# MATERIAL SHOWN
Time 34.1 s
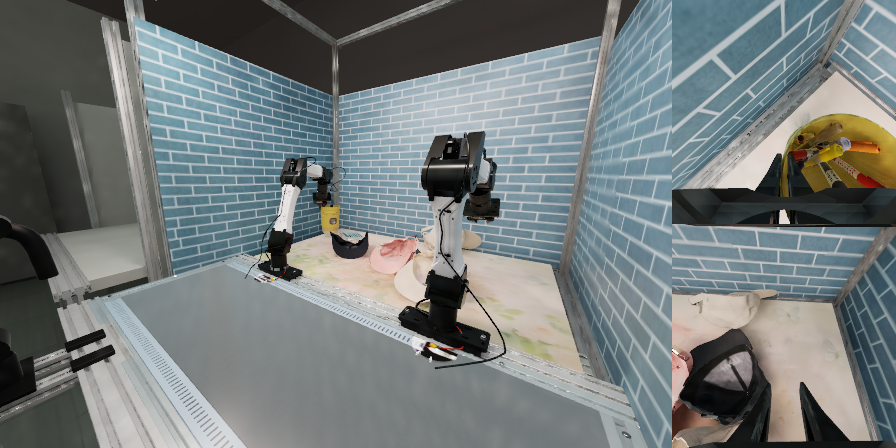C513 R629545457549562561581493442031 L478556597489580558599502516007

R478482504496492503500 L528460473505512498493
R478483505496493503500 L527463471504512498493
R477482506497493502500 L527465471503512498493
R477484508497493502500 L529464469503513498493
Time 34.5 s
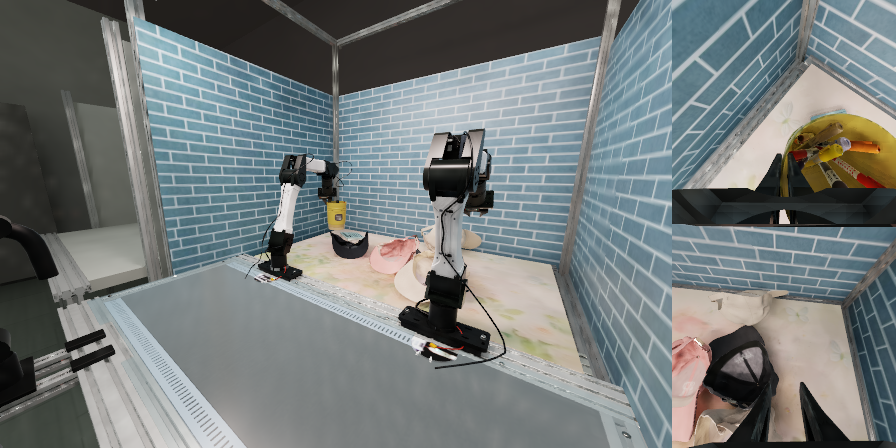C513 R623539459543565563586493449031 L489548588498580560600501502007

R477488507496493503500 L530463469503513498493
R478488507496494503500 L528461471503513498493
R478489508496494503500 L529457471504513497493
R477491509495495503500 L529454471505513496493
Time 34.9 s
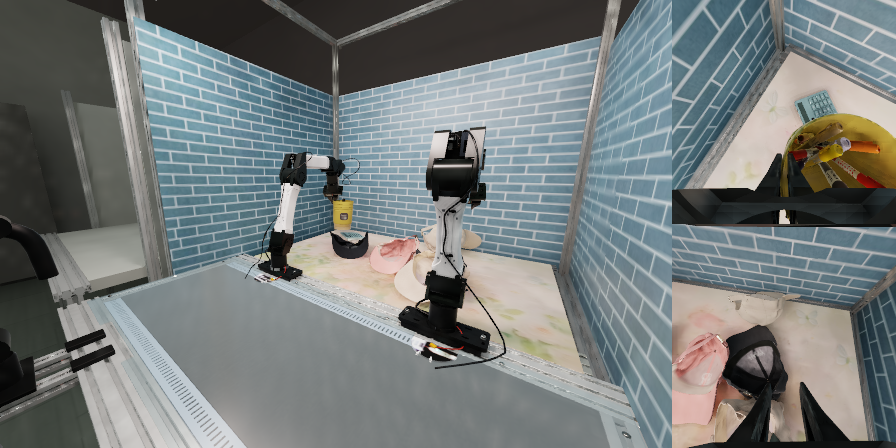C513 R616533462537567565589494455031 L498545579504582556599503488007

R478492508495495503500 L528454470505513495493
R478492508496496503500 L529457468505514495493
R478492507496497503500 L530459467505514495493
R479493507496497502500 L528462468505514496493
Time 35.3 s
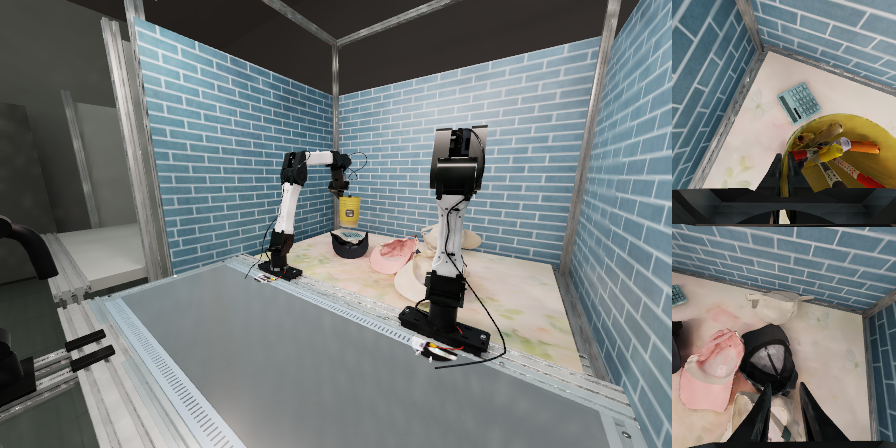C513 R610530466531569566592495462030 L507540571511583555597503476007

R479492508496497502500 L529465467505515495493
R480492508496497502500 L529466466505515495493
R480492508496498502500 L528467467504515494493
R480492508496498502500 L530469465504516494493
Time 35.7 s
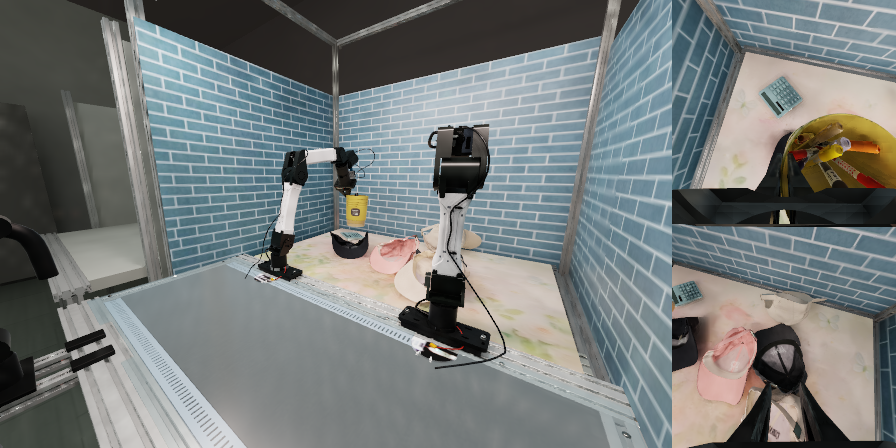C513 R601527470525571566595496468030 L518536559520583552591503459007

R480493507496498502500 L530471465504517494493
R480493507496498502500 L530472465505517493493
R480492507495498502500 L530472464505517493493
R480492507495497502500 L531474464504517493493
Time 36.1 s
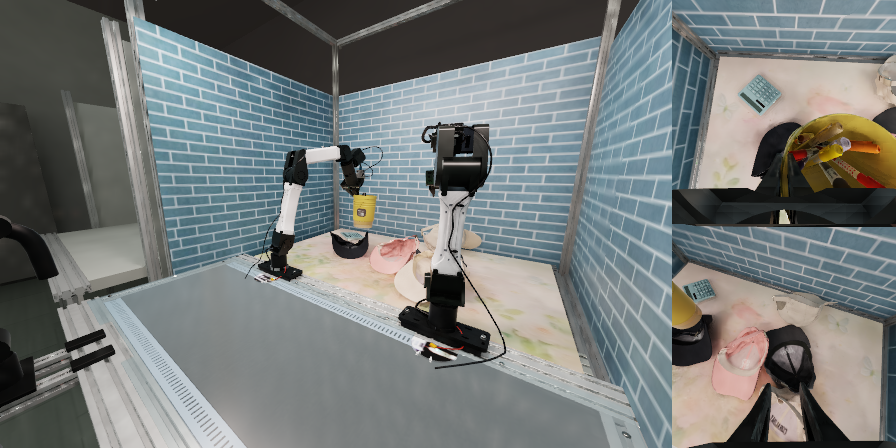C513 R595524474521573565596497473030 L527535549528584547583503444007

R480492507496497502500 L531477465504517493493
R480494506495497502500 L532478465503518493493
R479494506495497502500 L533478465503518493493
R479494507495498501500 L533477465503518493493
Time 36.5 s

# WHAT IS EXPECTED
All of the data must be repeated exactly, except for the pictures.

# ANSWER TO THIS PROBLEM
Time 34.1 s
C513 R629545457549562561581493442031 L478556597489580558599502516007

R478482504496492503500 L528460473505512498493
R478483505496493503500 L527463471504512498493
R477482506497493502500 L527465471503512498493
R477484508497493502500 L529464469503513498493
Time 34.5 s
C513 R623539459543565563586493449031 L489548588498580560600501502007

R477488507496493503500 L530463469503513498493
R478488507496494503500 L528461471503513498493
R478489508496494503500 L529457471504513497493
R477491509495495503500 L529454471505513496493
Time 34.9 s
C513 R616533462537567565589494455031 L498545579504582556599503488007

R478492508495495503500 L528454470505513495493
R478492508496496503500 L529457468505514495493
R478492507496497503500 L530459467505514495493
R479493507496497502500 L528462468505514496493
Time 35.3 s
C513 R610530466531569566592495462030 L507540571511583555597503476007

R479492508496497502500 L529465467505515495493
R480492508496497502500 L529466466505515495493
R480492508496498502500 L528467467504515494493
R480492508496498502500 L530469465504516494493
Time 35.7 s
C513 R601527470525571566595496468030 L518536559520583552591503459007

R480493507496498502500 L530471465504517494493
R480493507496498502500 L530472465505517493493
R480492507495498502500 L530472464505517493493
R480492507495497502500 L531474464504517493493
Time 36.1 s
C513 R595524474521573565596497473030 L527535549528584547583503444007

R480492507496497502500 L531477465504517493493
R480494506495497502500 L532478465503518493493
R479494506495497502500 L533478465503518493493
R479494507495498501500 L533477465503518493493
Time 36.5 s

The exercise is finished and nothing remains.